Professional Standards
LexInter | April 18, 2013 | 0 Comments

Professional Standards

Influence of American practice and rules

 Company law in the United States is under state law. The conception of the company remains largely contractual, and the isolation of the social heritage is not the subject of rules as strict as in the very institutional conception of French law.   Company laws do not provide for mandatory provisions regarding the involvement of statutory auditors and the establishment of accounts. Traditionally, accounting in the United States has been used from a management perspective.

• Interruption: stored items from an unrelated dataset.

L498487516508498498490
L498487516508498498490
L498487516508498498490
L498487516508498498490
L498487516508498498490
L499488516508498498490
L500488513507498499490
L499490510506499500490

 With regard to listed companies, the rules of stock market law provide for the financial information to be given to shareholders and more generally to the market. The 1930 crisis led to the creation in 1933 of the Securites and Exchange Commission.

 In 1973 the Financial Accounting Standards Board   ( FASB   ) was created. It is made up of four members who are certified public accountants and three members from outside the profession. The FASB prepares “  Statements of Accounting Standards FAS  ” As generally in the case of standards in the United States and in particular legal standards, these are pragmatic solutions to problems posed by fact. A conceptual framework   ( ”  conceptual framework  “)   , however, had been published to serve as a starting point  with six texts published between 1978 and 1985. It is a question of defining “a coherent system of objectives and fundamental principles linked to each other, capable of leading to solid standards and of indicating the nature, role and limits of accounting and financial statements ”. The function of accounting as financial accounting is therefore clearly affirmed.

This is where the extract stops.